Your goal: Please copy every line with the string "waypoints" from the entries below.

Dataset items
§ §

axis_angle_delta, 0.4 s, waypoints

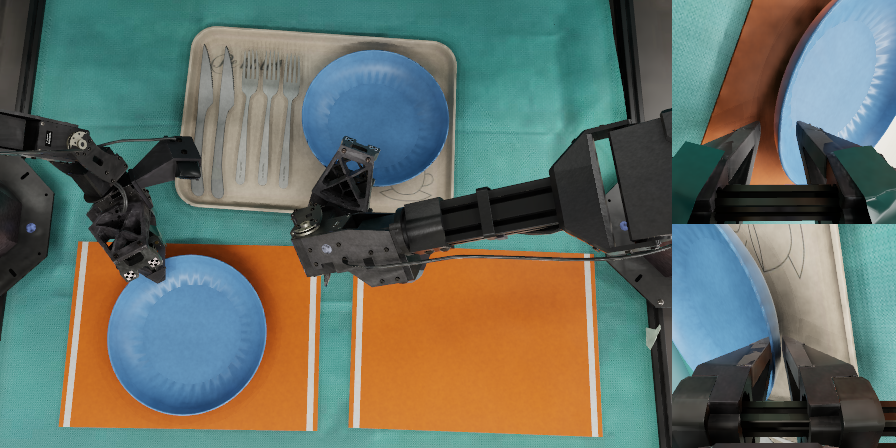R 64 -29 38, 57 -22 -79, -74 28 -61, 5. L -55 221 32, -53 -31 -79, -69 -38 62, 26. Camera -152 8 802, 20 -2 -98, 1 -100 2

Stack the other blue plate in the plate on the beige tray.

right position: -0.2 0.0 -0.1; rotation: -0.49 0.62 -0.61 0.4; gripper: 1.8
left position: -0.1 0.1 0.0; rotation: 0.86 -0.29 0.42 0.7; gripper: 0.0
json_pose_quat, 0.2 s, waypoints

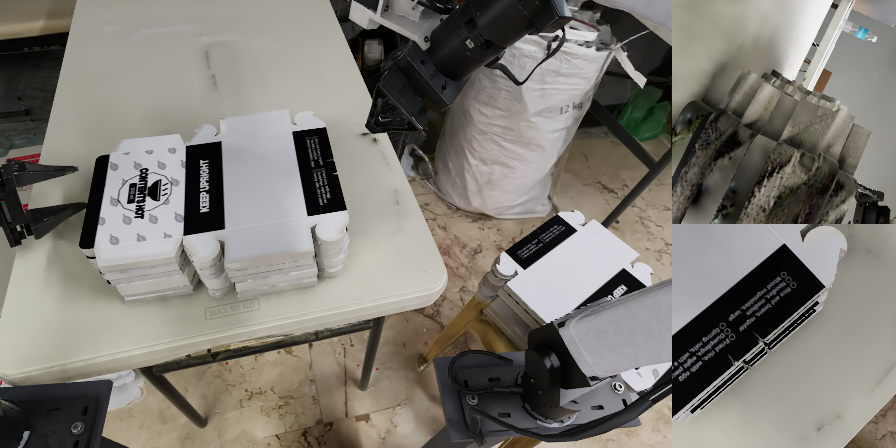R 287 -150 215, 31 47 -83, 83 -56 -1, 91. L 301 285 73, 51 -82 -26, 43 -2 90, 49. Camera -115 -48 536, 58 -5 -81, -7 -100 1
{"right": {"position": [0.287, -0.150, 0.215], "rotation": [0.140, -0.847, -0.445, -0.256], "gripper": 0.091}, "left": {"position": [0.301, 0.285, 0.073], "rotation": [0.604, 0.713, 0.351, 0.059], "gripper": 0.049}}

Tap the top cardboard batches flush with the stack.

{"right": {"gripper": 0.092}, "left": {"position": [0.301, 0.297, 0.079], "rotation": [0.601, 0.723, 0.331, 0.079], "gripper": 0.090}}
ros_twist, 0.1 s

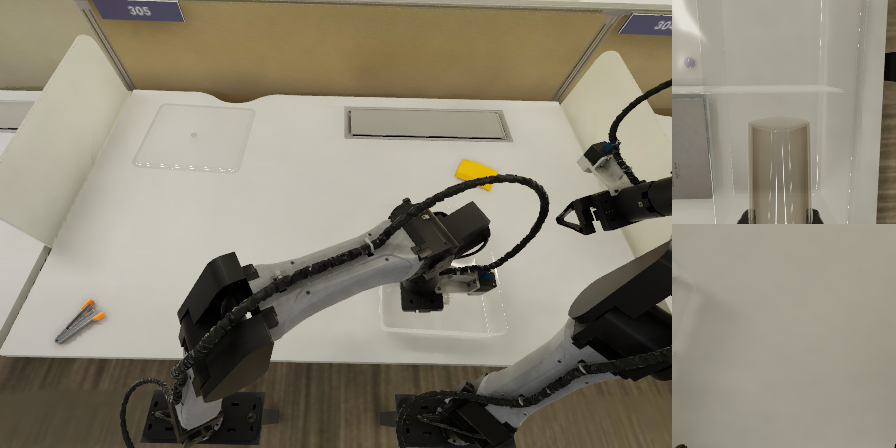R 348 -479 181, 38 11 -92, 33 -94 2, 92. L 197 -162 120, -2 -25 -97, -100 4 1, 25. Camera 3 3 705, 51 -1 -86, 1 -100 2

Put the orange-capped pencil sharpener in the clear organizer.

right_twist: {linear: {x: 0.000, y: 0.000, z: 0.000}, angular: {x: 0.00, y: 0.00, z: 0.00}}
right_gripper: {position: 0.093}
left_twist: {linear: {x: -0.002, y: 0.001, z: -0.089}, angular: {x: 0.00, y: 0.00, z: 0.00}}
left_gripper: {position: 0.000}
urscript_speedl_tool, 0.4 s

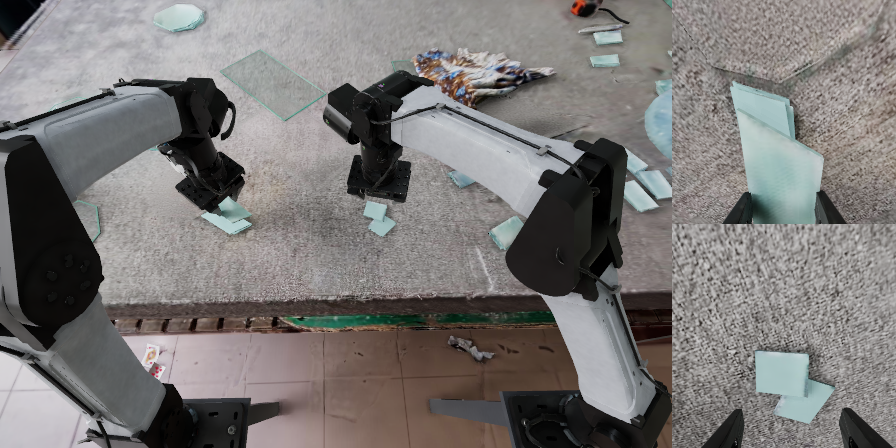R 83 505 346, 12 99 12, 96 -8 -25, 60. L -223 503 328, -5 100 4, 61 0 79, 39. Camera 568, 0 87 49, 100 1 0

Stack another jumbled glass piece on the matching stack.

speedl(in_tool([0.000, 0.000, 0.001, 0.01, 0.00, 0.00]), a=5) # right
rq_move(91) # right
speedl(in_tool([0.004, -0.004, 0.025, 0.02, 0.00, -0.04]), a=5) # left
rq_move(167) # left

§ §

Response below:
axis_angle_delta, 0.4 s, waypoints
json_pose_quat, 0.2 s, waypoints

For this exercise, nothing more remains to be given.